Many competing ideas and a lot of things happening in the same time are just to name a few... So why do we still feel comfortable pushing and encouraging it? We wonโ€™t give you a life changing answer here, it just works for us. From changing and evolving our hackathon format with each iteration, to a more technical story of our public HTTP API.

It started life as just one servlet in a monolithic application for sending SMS, then it spawned off into a stand-alone service and got a dedicated development team. And once the number of features we wanted to expose to clients, and thus the number of teams working on them, grew this one API dev team became a bottleneck. We experimented some more and developed a cross between API gateway and a script running application so that each feature team could script handlers for their particular API endpoints.

What we're trying to say is this ties in great to the fact that from the moment you join we believe you're a great person and we trust you. This is how we strive to build all our teams, around trust and self-managed. One of the first steps towards creating self-managing teams is definitely our interview process. Our existing team members have an opportunity to meet you, our potential future peer, prior to you receiving a formal job offer. But that's just one of many steps we take to ensure better collaboration.

All ideas are worthy and discussing those ideas is how we grow our knowledge and mutual understanding. Whole teams are invited to discuss whenever we're implementing a new feature. The best solutions emerge when you rely on the experience of whole teams rather than individuals. Co-creating solutions together simply make us happier people and having autonomy and trust just feels good. It's simple as that :) Or to put it another way, you're the person who best understands the product you're working on, and we trust you with owning it. It's on us to create an environment that supports your work through a variety of Enablers.

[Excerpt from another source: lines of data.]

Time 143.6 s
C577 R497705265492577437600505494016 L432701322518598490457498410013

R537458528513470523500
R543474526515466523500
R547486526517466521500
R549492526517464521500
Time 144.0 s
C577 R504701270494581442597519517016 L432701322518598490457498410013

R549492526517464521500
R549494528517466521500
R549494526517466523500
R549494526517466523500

This sounds really good, but you're probably thinking all of this is hard to achieve in general, and even harder on our scale. Our answer is introduce / infuse simplicity wherever possible. One of the things we feared most about our rapid growth was that it would result in a complex organization with a deep hierarchical structure. A deep structure has a higher risk of issues when relaying important messages and often times has a lot of bureaucracy. Without hierarchical simplicity it would be hard for us to be flexible, experiment, and support self-management. If you want to know the details, you can explore our org hierarchy by taking a look at our Job Architecture.

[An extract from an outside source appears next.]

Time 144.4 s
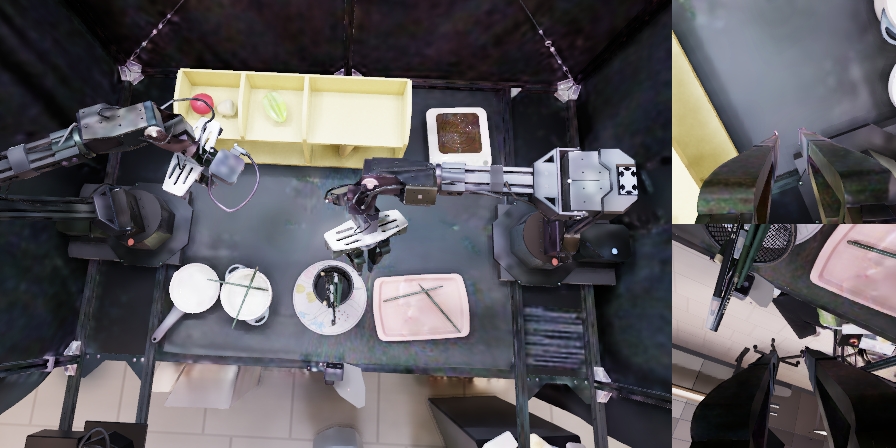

But organizational simplicity is one thing, day to day simplicity is a completely different beast. It's here that complexity finds it especially easy to creep in and generate a lot of waste. That's why we're always searching for new ways to eliminate that complexity by aligning on our processes on a higher level with solutions such as OKRs, One company backlog, introducing LeSS as a methodology, and many more...

The tricky thing with this is, sometimes introducing a novelty that will assure simplicity on a department level in the future, creates short-term bursts of added complexity, and we're well aware of that. One of the more recent examples was our transition from One team Scrums to LeSS, we had to assess existing Scrum practices and build upon them across the whole department. This meant that roughly a hundred teams had to evolve their way of work and this transition took time, trust, and patience. In the case of LeSS, we're out of the complex woods, but our journey isn't over. We're continuously inspecting our practice, sharing opinions, and adapting to make it truly our own.

Taking all of this into account, we still sometimes reminisce how day-to-day work was in some ways much simpler when the department was just 50-100 people, but rather than discouraging us it motivates us to continuously evolve our processes, culture, and overall work environment.